The “Science” of Judicial Selection

Realizing the extraordinary power of the federal judiciary to interpret our laws and enforce constitutional protections, the right has had its sights set on our courts for decades. Movement conservatives have engaged in a decades-long campaign to pack the courts with like-minded ideologues.

Over that time, conservative strategists have become experts in the art of navigating the judicial confirmation process, coaching their nominees to say as little as possible, spout carefully crafted talking points, and dodge any questions that might touch on substantive issues. These strategists have attempted to frame the issue so that senators might no longer feel comfortable probing the judicial philosophy of nominees, while simultaneously trying to convince large portions of the American public that the Senate’s only constitutional responsibility is to rubberstamp the sitting president’s appointments.

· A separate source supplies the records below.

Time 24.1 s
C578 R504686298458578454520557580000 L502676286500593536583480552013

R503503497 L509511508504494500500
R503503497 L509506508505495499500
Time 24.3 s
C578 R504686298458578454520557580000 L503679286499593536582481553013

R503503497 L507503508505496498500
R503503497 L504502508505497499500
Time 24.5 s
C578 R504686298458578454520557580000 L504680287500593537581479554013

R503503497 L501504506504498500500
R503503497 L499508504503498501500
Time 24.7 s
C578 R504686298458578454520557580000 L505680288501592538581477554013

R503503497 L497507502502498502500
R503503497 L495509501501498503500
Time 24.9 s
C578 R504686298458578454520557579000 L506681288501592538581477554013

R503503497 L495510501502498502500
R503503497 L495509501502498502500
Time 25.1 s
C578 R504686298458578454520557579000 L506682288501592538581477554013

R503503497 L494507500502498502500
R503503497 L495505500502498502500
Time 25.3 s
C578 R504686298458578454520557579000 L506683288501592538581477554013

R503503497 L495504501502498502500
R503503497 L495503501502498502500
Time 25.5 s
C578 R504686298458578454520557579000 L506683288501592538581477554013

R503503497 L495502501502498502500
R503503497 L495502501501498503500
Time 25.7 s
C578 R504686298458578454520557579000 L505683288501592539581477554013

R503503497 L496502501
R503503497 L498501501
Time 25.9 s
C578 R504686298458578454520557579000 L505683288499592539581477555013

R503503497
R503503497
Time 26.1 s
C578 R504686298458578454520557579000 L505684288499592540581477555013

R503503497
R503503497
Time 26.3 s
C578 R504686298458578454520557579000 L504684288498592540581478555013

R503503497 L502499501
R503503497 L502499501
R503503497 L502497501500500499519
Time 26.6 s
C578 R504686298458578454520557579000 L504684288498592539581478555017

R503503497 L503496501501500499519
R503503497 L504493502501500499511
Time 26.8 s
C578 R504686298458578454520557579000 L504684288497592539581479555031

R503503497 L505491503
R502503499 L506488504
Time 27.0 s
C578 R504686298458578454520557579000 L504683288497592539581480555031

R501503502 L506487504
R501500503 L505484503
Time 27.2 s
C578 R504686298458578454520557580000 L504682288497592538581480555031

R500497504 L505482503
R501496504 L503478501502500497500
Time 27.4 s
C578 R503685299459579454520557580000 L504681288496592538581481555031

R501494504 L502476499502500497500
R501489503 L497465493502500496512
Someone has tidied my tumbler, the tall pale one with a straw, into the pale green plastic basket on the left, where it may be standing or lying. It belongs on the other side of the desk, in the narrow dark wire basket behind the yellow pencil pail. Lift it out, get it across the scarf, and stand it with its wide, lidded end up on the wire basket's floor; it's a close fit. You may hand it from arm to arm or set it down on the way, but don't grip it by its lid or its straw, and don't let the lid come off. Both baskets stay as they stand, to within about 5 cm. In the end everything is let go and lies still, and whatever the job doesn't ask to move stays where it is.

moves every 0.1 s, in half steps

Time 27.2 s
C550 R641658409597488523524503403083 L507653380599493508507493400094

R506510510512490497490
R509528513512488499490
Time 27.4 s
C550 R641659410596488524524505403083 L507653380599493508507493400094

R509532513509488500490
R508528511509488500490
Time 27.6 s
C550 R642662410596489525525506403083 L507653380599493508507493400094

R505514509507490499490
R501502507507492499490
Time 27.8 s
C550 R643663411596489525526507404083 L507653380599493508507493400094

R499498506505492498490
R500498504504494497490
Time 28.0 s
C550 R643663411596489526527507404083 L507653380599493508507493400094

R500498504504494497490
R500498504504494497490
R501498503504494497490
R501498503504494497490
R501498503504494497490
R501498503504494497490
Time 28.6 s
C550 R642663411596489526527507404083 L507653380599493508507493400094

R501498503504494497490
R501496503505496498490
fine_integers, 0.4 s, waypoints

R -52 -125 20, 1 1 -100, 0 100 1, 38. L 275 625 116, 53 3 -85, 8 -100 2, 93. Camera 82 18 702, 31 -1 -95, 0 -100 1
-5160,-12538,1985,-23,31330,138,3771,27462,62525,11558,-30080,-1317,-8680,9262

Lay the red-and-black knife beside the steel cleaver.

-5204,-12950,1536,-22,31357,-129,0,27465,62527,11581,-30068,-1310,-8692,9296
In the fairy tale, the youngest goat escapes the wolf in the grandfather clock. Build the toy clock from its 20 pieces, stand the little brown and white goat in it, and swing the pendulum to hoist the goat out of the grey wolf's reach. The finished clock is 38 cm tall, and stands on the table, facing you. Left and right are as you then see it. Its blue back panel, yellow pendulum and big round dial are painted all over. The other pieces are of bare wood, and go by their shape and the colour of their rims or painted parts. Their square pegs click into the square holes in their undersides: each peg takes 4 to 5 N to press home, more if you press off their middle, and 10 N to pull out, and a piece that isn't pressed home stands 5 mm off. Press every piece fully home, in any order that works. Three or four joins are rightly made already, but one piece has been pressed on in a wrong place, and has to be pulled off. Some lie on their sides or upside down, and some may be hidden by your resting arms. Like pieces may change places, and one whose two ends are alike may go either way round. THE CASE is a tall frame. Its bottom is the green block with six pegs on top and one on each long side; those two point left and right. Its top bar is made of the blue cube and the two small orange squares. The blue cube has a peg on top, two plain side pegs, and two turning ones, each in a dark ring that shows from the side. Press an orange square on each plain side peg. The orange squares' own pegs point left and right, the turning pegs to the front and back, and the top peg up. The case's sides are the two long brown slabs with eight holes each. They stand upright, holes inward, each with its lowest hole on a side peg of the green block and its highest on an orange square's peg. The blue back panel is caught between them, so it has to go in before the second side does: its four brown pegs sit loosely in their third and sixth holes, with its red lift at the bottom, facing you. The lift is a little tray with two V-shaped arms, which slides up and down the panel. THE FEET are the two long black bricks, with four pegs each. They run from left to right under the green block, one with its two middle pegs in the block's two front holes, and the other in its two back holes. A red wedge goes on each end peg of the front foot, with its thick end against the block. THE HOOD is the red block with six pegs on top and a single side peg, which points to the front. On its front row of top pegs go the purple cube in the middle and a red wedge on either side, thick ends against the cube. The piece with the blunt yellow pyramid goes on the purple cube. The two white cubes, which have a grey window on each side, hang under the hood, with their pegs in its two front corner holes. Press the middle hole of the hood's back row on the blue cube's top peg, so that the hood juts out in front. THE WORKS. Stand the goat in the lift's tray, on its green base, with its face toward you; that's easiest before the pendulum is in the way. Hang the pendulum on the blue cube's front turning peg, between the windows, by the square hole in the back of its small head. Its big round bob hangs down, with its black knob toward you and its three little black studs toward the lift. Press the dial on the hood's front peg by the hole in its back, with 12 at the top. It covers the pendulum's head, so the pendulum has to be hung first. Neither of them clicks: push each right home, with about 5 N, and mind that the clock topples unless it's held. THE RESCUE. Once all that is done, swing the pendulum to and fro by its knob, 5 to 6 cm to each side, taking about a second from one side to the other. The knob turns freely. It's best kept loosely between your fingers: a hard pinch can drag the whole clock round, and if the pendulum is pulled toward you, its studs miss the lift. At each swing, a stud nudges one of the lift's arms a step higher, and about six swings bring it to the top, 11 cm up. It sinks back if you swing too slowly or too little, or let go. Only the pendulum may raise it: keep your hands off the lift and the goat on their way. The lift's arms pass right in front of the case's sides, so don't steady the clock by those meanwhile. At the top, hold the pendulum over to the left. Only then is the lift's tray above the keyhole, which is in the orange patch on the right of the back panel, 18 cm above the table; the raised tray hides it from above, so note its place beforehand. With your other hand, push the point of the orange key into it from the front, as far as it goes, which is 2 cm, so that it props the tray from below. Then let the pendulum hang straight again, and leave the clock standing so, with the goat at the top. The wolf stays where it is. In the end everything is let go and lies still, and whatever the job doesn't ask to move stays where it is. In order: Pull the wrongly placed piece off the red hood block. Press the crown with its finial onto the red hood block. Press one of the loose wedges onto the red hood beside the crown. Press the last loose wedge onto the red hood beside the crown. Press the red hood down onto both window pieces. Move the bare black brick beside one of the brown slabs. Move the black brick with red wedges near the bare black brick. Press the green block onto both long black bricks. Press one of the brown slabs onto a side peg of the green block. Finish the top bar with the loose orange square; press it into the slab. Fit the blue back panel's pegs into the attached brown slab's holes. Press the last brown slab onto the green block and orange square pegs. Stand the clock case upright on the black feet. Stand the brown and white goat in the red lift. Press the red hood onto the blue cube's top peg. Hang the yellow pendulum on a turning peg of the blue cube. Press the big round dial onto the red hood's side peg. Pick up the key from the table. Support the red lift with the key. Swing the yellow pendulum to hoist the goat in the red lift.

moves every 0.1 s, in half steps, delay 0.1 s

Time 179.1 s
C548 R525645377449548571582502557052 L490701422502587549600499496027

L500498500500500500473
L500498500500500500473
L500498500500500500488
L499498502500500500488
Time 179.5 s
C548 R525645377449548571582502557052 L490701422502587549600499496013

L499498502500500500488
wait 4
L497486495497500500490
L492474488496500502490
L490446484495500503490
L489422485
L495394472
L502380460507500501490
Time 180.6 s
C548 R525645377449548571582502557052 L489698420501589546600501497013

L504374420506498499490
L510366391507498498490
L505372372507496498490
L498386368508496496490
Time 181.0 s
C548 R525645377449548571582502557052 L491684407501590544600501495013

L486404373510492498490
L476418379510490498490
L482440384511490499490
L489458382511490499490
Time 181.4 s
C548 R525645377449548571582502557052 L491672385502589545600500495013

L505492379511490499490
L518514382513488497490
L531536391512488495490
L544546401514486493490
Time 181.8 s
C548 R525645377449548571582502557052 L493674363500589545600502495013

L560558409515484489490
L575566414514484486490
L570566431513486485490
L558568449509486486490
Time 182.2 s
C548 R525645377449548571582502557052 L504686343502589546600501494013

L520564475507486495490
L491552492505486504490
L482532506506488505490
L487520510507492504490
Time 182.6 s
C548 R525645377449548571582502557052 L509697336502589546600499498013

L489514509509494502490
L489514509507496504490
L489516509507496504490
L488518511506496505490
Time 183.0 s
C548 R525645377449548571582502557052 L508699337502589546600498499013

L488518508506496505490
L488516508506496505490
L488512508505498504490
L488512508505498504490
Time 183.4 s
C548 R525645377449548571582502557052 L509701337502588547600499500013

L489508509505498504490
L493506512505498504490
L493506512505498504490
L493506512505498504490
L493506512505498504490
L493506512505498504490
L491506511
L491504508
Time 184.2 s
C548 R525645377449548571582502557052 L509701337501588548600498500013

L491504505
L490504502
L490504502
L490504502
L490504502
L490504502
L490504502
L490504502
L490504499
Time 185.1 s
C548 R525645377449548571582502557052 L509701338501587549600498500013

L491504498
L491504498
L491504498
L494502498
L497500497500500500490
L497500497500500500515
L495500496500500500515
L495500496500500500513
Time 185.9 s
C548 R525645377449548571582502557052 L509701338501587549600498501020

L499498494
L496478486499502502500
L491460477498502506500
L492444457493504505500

Today, an opinion piece in the New York Times took issue with the diminishing role that the Senate has played recently in the vetting of potential judges, particularly those who are nominated to sit on the Supreme Court. The editorial references a recent study which compared decisions made by nine Supreme Court justices to statements they made during their confirmation hearings. According to “empirical evidence,” statements about a nominee’s judicial philosophy “provide very little information about future judicial behavior.” The study suggests that “inquiries into specific issue areas…may be…more informative.”

One of the most fascinating observations made in today’s piece involved Justice Antonin Scalia, who we recently criticized for telling a group of law students that “it is the duty of anyone going through a confirmation hearing…to answer as few questions as possible about how [they] would vote as a judge.” According to the study, Justices Scalia and Thomas, who both professed a deep respect for stare decisis – giving deference to prior decisions of the Court – during their confirmation hearings, turned out to be the two justices most likely to overturn previous court decisions. Despite the fact that during his hearings Justice Thomas said that “stare decisis provides continuity to our system [and]…is a very important and critical concept,” Justice Scalia has said that his colleague “doesn't believe in stare decisis, period.”

This disconnect between what nominees say during their confirmation hearings and how they act once seated, is something that Alliance for Justices has been concerned about for quite some time. In our films Quiet Revolution and Supreme Injustices, we examine the differences between the judicial temperaments displayed by nominees before the Senate versus how they acted once they were appointed to their seat.

This strategy of disguising one’s actual judicial philosophy by offering up vague assurances to the Senate is precisely why AFJ works so hard to research the judicial records of pending nominees. We have always argued that the best way to determine how a nominee will act in the future is to examine how he or she has acted in the past. As such, it is important that the Senate reassert its constitutional advice and consent role, and thoroughly scrutinize nominees’ records and views. After all, these individuals are nominated largely because of the beliefs they hold and ideology they espouse and the Senate as well as the American people have a right to know what those views are.